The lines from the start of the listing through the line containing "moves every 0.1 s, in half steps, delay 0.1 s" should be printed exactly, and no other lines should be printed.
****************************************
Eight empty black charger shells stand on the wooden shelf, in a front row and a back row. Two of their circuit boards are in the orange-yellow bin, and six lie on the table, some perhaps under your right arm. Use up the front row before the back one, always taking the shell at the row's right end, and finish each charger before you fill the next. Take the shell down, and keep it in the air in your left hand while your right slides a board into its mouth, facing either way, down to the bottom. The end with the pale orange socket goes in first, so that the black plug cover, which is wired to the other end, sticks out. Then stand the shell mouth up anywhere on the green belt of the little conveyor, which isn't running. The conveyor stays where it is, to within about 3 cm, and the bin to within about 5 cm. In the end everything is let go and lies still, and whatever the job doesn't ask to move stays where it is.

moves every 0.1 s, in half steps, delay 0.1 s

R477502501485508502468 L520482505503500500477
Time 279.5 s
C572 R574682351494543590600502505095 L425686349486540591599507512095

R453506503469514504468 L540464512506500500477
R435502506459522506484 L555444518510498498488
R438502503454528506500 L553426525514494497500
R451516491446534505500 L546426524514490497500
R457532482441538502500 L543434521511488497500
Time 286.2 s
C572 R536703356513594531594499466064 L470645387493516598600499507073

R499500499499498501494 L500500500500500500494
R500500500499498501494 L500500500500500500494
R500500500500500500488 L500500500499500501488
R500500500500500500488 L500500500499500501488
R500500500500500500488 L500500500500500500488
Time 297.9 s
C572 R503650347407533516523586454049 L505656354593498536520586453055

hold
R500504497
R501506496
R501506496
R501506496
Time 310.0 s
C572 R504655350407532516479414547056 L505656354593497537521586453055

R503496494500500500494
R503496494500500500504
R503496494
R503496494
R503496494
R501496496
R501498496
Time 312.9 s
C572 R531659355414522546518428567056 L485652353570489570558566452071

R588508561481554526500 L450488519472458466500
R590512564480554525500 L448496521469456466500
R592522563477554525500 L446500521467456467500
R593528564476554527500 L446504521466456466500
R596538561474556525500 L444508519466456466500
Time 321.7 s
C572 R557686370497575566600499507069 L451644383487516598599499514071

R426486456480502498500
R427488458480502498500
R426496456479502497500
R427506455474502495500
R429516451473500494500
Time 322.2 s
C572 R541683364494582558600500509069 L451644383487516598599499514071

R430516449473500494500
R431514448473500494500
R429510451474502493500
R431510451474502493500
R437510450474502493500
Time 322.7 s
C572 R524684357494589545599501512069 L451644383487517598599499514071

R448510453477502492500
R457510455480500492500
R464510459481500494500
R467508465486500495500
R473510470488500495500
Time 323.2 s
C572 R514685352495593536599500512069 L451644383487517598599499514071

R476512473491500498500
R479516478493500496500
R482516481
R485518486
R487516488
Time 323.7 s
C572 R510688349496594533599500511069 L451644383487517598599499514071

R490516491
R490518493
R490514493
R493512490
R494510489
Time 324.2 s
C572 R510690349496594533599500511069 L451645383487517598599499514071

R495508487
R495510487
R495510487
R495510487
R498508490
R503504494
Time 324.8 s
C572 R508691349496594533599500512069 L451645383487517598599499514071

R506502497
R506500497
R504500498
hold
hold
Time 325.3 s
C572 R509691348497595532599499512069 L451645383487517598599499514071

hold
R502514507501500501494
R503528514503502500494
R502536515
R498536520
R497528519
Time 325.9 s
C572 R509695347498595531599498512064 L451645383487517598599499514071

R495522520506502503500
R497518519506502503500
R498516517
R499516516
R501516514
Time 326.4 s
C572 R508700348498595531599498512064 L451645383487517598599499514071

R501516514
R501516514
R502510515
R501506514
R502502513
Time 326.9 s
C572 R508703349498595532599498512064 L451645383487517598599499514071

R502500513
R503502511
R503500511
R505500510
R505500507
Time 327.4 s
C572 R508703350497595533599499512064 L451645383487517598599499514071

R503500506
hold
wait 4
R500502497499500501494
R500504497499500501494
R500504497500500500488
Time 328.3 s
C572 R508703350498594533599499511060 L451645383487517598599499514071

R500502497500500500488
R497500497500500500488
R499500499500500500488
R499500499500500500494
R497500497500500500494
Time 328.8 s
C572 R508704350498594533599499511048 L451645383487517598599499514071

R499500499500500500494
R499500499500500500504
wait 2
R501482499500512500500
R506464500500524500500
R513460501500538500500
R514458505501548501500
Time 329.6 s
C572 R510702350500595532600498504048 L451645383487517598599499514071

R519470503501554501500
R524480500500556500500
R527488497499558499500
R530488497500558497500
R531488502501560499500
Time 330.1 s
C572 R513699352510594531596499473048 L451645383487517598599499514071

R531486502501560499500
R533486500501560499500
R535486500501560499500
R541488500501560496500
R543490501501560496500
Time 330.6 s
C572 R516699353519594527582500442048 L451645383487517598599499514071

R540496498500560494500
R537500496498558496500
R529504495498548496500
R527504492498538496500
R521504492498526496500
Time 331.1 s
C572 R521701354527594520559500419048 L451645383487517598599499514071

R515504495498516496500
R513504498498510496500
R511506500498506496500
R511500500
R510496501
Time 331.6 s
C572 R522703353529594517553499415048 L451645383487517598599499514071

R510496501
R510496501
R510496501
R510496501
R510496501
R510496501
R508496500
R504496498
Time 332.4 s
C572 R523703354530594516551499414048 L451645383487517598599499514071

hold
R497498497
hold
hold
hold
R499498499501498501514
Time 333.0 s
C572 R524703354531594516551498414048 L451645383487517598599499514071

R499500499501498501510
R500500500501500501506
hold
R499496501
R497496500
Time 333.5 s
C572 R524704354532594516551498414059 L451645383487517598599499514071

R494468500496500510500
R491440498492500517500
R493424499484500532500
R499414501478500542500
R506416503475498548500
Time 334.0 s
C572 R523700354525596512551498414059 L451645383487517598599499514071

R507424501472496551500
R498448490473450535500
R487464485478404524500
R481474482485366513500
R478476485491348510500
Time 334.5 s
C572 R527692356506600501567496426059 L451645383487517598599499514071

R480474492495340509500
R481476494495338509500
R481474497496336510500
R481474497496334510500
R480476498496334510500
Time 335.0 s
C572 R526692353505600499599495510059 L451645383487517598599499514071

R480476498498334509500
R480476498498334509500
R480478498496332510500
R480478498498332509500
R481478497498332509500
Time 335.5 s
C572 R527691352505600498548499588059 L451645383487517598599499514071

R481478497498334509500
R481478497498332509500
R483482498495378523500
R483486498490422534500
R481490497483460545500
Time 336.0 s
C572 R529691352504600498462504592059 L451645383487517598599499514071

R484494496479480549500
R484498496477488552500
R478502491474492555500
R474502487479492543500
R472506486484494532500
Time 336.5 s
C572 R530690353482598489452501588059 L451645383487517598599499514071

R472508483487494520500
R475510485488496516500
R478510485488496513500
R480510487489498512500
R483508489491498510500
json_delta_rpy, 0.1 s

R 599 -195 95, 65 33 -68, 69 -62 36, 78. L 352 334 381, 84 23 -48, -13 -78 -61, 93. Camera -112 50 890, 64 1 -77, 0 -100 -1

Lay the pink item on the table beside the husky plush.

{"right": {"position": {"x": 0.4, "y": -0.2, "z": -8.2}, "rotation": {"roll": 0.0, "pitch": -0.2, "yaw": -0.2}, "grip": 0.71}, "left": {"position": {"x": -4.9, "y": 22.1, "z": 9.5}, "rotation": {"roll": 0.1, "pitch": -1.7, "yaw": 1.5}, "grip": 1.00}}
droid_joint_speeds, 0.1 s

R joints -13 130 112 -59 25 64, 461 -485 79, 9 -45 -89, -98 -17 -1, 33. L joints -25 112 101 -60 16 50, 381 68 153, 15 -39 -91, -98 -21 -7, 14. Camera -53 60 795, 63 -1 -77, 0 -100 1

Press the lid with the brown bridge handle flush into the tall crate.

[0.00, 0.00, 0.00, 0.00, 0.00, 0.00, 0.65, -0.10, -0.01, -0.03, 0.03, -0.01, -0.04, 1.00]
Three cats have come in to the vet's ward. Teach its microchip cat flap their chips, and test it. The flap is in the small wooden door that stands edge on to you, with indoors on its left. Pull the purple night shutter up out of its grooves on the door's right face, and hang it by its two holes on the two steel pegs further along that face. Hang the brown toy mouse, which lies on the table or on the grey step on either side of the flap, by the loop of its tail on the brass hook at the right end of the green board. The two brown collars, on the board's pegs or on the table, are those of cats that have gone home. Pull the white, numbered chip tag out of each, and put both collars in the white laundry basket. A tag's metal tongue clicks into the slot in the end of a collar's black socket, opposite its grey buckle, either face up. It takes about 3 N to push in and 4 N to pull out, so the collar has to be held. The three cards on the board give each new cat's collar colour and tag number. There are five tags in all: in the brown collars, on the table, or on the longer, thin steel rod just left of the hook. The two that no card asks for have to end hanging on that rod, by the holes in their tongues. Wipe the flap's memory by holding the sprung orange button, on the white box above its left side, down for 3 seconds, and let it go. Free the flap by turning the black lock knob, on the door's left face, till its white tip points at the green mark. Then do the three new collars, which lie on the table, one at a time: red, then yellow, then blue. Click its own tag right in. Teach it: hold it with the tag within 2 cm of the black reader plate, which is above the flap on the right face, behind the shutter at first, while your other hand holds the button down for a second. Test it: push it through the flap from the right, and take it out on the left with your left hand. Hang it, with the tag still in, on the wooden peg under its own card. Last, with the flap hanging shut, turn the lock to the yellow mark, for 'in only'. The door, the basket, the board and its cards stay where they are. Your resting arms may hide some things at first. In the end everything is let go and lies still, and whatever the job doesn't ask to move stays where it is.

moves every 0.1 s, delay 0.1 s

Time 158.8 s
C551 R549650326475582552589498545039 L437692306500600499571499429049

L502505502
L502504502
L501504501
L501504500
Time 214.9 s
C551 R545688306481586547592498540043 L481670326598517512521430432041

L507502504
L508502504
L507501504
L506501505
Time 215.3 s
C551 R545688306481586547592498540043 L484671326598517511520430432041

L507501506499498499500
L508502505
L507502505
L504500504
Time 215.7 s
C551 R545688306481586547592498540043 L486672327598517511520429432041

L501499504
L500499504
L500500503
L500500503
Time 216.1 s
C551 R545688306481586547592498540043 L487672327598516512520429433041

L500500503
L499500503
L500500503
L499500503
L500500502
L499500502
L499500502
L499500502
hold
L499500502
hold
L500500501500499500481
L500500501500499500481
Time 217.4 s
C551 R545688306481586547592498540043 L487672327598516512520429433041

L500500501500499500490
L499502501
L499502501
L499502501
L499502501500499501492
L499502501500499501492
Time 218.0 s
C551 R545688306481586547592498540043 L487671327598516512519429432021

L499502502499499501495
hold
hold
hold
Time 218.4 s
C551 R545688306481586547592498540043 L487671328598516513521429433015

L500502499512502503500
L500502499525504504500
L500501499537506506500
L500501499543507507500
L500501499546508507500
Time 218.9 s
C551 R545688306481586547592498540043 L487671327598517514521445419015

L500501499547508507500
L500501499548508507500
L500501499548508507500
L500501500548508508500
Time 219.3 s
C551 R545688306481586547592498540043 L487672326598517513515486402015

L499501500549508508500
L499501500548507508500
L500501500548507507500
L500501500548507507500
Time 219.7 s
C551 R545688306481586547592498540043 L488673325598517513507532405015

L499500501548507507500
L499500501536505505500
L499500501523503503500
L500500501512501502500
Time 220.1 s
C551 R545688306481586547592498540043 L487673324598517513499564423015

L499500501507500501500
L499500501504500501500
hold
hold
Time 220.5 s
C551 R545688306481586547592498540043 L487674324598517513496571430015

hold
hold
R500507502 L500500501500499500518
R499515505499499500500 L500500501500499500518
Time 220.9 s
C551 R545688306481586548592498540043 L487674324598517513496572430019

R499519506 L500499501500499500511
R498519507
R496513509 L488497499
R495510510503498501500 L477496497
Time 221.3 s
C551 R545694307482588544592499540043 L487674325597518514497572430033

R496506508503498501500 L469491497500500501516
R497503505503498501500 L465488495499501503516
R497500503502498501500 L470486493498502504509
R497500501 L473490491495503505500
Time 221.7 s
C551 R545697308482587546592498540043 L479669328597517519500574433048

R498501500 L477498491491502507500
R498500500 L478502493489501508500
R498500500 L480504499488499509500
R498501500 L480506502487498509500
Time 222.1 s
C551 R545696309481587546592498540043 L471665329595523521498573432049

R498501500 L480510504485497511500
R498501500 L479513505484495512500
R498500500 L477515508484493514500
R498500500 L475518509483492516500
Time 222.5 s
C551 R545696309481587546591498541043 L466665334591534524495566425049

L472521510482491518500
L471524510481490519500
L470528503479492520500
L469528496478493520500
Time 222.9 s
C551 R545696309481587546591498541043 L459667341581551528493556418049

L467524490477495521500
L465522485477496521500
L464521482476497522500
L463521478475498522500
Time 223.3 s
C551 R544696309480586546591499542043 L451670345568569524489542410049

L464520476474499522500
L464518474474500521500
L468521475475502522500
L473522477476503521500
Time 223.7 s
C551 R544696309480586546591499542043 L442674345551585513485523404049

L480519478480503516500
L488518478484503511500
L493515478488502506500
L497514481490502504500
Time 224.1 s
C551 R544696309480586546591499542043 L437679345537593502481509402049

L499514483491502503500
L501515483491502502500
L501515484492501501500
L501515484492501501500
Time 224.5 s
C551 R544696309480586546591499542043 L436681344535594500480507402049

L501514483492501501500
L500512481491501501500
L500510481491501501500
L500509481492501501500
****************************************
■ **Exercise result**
Eight empty black charger shells stand on the wooden shelf, in a front row and a back row. Two of their circuit boards are in the orange-yellow bin, and six lie on the table, some perhaps under your right arm. Use up the front row before the back one, always taking the shell at the row's right end, and finish each charger before you fill the next. Take the shell down, and keep it in the air in your left hand while your right slides a board into its mouth, facing either way, down to the bottom. The end with the pale orange socket goes in first, so that the black plug cover, which is wired to the other end, sticks out. Then stand the shell mouth up anywhere on the green belt of the little conveyor, which isn't running. The conveyor stays where it is, to within about 3 cm, and the bin to within about 5 cm. In the end everything is let go and lies still, and whatever the job doesn't ask to move stays where it is.

moves every 0.1 s, in half steps, delay 0.1 s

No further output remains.